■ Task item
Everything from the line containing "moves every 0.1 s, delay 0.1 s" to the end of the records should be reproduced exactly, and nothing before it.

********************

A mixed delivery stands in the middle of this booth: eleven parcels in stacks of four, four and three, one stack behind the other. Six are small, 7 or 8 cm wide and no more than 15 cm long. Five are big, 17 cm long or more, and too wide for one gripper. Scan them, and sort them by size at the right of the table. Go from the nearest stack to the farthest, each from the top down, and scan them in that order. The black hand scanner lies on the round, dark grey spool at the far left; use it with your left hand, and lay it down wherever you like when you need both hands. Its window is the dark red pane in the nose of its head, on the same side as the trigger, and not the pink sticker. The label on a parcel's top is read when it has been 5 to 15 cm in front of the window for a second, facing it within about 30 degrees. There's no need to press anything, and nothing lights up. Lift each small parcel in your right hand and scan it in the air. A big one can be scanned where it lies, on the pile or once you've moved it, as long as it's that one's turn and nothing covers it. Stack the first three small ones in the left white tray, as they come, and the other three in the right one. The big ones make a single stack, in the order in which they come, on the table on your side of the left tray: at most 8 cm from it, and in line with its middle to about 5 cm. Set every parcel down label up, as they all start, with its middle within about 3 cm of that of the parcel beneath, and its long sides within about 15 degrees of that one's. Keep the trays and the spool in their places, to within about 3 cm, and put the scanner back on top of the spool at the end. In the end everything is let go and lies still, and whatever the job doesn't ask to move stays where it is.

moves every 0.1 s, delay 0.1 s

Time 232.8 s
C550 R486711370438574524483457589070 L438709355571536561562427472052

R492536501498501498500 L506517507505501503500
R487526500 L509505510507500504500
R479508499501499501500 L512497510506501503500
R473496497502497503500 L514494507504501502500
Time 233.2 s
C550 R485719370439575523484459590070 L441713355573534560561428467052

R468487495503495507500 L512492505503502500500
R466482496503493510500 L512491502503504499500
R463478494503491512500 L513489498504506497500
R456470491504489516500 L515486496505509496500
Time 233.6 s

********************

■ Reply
moves every 0.1 s, delay 0.1 s

Time 232.8 s
C550 R486711370438574524483457589070 L438709355571536561562427472052

R492536501498501498500 L506517507505501503500
R487526500 L509505510507500504500
R479508499501499501500 L512497510506501503500
R473496497502497503500 L514494507504501502500
Time 233.2 s
C550 R485719370439575523484459590070 L441713355573534560561428467052

R468487495503495507500 L512492505503502500500
R466482496503493510500 L512491502503504499500
R463478494503491512500 L513489498504506497500
R456470491504489516500 L515486496505509496500
Time 233.6 s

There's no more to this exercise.